SOLO, KOMPAS.com - Mahkamah Agung (MA) menolak permohonan kasasi Lanjar Sriyanto dan menjatuhkan hukuman percoba an dua bulan 14 hari.
Lanjar didampingi penasihat hukumnya, M Taufiq memenuhi panggilan Kejaksaan Negeri Karanganyar, Jawa Tengah, Senin (12/12/2011), untuk menjalani putusan Mahkamah Agung tertanggal 23 Januari 2011.

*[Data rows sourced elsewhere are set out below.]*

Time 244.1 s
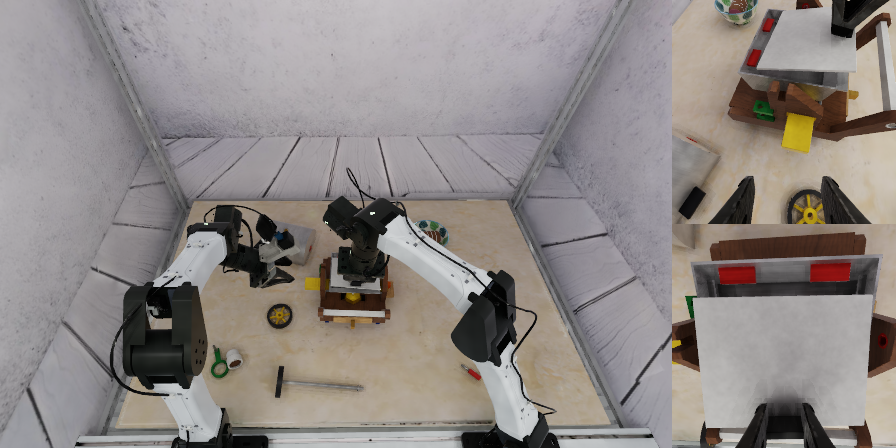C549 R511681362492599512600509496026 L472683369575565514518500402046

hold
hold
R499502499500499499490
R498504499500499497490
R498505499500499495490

Kasus yang dialami Lanjar bermula saat istrinya, Saptaningsih, meninggal dunia dalam kecelakaan lalu-lintas. Sepeda motor yang ditumpangi Lanjar, Saptaningsih, dan anak keduanya, Samto Warih Waluyo, terjatuh setelah menabrak Suzuki Carry di depannya yang berhenti mendadak tanpa lampu rem.
Dari arah berlawanan, melaju Isuzu Panther yang kemudian menabrak Saptaningsih.
"Saya baru tahu dua pekan lalu saat Kejaksaan Negeri Karanganyar mengirimkan surat panggilan untuk eksekusi. Pemberitahuan putusan ini dikirimkan kepada Lanjar yang diterima Lurah Jajar, Solo. Namun saat itu Lanjar telah berada di Sumatera," kata Taufiq.
Lanjar mengaku bingung dan tidak tahu apa-apa. Sejak dua bulan lalu ia pergi ke Muara Enim, Sumatera Selatan, untuk bekerja sebagai buruh bangunan. Anaknya yang kini kelas 1 SMP, dititipkan kepada neneknya di Sleman, Yogyakarta.
Lanjar menyangka, kasus hukumnya sudah selesai saat Pengadilan Negeri Karanganyar memutuskan dirinya tidak dapat dijatuhi hukuman.
Putusan MA memperbaiki putusan Pengadilan Tinggi (PT) Semarang tanggal 25 Mei 2010, yang membatalkan putusan Pengadilan Negeri Karanganyar tanggal 4 Maret 2010.
Putusan PT Semarang menyatakan, Lanjar bersalah karena terbukti lalai sehingga mengakibatkan kematian istrinya. Vonis yang dijatuhkan majelis hakim 1 bulan 7 hari sesuai dengan masa tahanan yang telah dijalani Lanjar.
Sebelumnya, Pengadilan Negeri Karanganyar memutuskan bahwa Lanjar tidak dapat dijatuhi hukuman, karena tindak pidana dalam perkara ini dilakukan atas dasar keadaan memaksa. Atas putusan itu, JPU mengajukan banding.
M Taufiq mengaku kaget atas putusan MA ini. Putusan ini, menurut dia menunjukkan bahwa pengadilan di Indonesia telah terjebak pada peradilan yang prosedural dan formalitas, bukan peradilan yang substansial. " Jika pengadilan kita begini terus, bagaimana bisa menegakkan keadilan," kata Taufiq.
Lebih lanjut, menurut Taufiq, kasus ini dapat menjadi yurisprudensi yang tidak baik bagi kasus-kasus serupa. Ia menunjuk kasus meninggalnya istri Saipul Jamil, dalam kecelakaan mobil yang dikendarai suaminya.
"Ini keadilan yang prosedural bukan substansial," kata Taufiq.